最後に、サンプル プログラムのプロジェクトを公開しておく。

サンプル プロジェクト
SvgViewer.zip 36.8KB

Android 2.1 update 1 ( API Level 7 ) でビルドし、エミュレータと初代 Xperia ( SO-01B ) にて動作確認をおこなった。

感想

現時点では読めない SVG ファイルが多い。例えば OpenClipArt から入手したものは、ほとんどエラーになる。単純な図形でもレンダリングが崩れることもあるので、パーサーの作り込みが足りないのだろう。

また、読み込まれるサイズが SVG の定義に依存する点も残念である。Picture/PictureDrawable になる前、つまりベクタの状態でリサイズできるようになって欲しい。そうなれば GUI パーツとして利用しやすくなる。この辺りも将来に期待か。

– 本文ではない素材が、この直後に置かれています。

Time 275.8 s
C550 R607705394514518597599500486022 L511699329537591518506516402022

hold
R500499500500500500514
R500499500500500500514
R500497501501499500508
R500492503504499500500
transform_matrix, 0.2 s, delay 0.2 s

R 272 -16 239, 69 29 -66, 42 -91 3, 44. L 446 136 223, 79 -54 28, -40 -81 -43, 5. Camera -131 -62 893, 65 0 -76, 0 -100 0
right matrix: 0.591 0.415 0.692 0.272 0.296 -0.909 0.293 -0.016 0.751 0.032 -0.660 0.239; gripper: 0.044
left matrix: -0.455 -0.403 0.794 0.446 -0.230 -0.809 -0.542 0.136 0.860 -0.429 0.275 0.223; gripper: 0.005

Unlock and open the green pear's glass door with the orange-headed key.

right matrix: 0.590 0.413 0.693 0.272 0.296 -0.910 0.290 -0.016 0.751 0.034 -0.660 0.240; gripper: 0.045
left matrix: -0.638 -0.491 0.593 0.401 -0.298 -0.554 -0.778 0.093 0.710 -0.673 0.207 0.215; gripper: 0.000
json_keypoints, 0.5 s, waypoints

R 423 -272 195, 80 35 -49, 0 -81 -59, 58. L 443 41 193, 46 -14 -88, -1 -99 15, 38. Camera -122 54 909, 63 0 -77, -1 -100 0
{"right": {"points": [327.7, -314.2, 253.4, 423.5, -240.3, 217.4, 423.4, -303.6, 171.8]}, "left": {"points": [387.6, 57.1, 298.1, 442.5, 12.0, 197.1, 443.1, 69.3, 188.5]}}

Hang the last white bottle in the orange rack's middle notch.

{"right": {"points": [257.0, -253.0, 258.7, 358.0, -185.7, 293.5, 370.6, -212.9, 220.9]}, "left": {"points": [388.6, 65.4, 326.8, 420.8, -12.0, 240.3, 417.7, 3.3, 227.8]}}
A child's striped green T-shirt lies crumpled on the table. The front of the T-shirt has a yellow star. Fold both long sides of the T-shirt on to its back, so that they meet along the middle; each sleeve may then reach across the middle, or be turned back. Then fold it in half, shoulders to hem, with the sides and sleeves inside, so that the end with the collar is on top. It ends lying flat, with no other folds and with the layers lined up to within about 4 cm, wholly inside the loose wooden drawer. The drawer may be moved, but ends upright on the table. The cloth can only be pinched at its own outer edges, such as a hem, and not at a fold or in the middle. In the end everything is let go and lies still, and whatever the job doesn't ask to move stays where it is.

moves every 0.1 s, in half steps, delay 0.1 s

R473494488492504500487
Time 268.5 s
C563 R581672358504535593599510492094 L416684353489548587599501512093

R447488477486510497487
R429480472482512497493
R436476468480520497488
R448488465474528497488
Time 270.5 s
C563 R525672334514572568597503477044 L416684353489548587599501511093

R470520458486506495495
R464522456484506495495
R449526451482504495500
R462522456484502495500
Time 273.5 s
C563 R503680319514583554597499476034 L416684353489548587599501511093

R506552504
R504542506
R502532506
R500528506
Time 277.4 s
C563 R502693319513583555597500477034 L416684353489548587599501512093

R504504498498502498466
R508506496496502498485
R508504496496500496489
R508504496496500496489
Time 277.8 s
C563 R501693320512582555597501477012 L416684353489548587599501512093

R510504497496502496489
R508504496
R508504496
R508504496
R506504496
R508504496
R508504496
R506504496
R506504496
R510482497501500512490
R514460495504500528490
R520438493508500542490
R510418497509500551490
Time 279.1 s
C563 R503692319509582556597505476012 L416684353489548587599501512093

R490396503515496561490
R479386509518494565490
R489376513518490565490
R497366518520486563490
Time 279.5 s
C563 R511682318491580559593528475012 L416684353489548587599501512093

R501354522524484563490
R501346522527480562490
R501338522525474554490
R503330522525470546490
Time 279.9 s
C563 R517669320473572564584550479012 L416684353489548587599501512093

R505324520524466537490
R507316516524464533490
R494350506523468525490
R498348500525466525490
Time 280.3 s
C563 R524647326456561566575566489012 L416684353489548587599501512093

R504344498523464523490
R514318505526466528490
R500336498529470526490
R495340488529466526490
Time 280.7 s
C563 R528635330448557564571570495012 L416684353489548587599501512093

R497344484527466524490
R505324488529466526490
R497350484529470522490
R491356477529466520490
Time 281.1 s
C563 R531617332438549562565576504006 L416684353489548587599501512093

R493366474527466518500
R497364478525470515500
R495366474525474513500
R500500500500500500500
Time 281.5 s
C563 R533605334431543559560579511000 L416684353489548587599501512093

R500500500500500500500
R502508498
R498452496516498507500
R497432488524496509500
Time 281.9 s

とはいえ、SVG を Android の図形オブジェクトに変換するというアイディアは秀逸である。将来は Android も WPF や Siliverlight のように、何らかのベクタ形式画像をサポートする可能性もあるが、svg-android なら今すぐ対応できる。

今回のサンプルのように GUI リソースとして使えば、画像を用いずに複雑な図形を描画できる。これは多くの解像度に対応しなければならない Android アプリにとって、大きなメリットになりそうだ。